Я пойду к нему через несколько минут.
Александр знал, что его жена сидела рядом с ним. Чтобы почувствовать это, ему не надо было открывать глаза, и он радовался этому, потому что малейшее движение давалось ему с трудом. Тело его представляло собой оболочку, под которой скрывалась бесконечная усталость, в нем таилась такая ужасная боль, что он терял сознание каждый раз, когда она охватывала его. Голова его была удивительно чиста; когда он вышел из первой комы после своего возвращения из Крыма, то перестал считать дни. Он больше не беспокоился по поводу Кэткарта и его яхты, потому что знал, что теперь он уже никогда не поднимется на ее борт. "Удивительно, - подумал он, - только подумать, столько готовиться... в этом столько иронии". Кого он встретит в своей жизни после смерти? Свою сестру Екатерину... Софи. Отца...
Он застонал и в страхе приподнял голову. Елизавета тут же склонилась к нему, и его пальцы сомкнулись у нее на руке. Ее прикосновение успокоило его, и образ Павла стерся в его сознании. Он погрузился в глубокий сон, который перешел в следующую кому.

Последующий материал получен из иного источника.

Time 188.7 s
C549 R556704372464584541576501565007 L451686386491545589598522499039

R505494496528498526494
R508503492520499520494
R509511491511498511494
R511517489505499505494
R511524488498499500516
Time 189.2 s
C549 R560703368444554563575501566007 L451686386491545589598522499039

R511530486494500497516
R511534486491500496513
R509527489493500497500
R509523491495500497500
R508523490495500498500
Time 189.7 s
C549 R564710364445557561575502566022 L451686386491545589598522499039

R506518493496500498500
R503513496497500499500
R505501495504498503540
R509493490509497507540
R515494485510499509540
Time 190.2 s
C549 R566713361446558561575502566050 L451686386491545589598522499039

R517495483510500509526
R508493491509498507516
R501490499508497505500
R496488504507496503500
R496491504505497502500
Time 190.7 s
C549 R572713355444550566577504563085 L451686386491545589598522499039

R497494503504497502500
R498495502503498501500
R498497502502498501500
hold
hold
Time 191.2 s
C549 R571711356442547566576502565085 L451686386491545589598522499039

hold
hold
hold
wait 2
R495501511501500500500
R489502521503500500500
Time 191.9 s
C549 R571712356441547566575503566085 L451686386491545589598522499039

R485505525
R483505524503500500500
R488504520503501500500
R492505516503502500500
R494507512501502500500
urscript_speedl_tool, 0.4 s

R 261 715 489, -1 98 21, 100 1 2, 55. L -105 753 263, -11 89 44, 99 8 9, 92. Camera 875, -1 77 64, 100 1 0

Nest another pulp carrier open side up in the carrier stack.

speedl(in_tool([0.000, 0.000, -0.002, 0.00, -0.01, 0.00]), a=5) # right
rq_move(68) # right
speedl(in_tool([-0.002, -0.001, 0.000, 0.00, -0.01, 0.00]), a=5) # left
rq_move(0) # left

Ночью двадцать шестого ноября вокруг небольшого каменного здания собралась толпа, не сводящая глаз с окон комнаты, в которой находился царь. Когда рассвело, они увидели, как два курьера выехали из ворот и галопом поскакали из Таганрога. Один направился в Санкт-Петербург, а другой - по направлению к Польше. Слух о болезни Александра распространился по городу и заставил людей рыдать и ожидать вестей в непосредственной близости от него. При виде курьеров раздался шум голосов. Санкт-Петербург и его мать, вдовствующая императрица; Польша и предполагаемый наследник; Великий князь Константин. Весь этот день посыльные разносили вести по Святой Руси. Их Отец, царь Александр умирает.
Утро первого декабря было холодным и сумрачным. Как бы подчиняясь инстинкту, большая толпа людей собралась вокруг царской резиденции, в молчании ожидая вестей. В каждой церкви была заказана месса за выздоровление царя; город, казалось, опустел и затих. В гавани оставался всего один корабль - яхта английского аристократа; остальные уплыли, пока выезд в Азовское море был еще свободен от льда.
Когда до одиннадцати часов оставалось всего несколько минут, перед главным входом в здание было вывешено объявление, и в то же время люди заметили, что шторы в окнах царя задернули. Толпа рванулась вперед, и неожиданно над ней поднялся вопль.
Выделялся голос одного пожилого крестьянина... "Далеко летит орел, чтобы найти прибежище у Бога..."
Царь умер.
Императрица Елизавета слышала голос крестьянина, стоя у окна, глядя сверху на собравшихся людей, видя, как они опускались на колени, чтобы помолиться за Белого Орла, который вручил свою душу Богу. В легендах и балладах именно так называли его после 1812 года миллионы его верноподданных.
Она подошла к своей шкатулке с драгоценностями и вынула миниатюру Александра, обрамленную крупными бриллиантами. На нее смотрело нарисованное лицо, молодое и удивительно прекрасное, но это не было лицо живого человека; художник не смог передать выражения его лица. Как не мог этого сделать никто другой, кто пытался нарисовать его.
Она прижала миниатюру к сердцу и очень медленно вышла навстречу сэру Джеймсу Вили и князю Волконскому; вместе с ними она прошла попрощаться со своим мужем.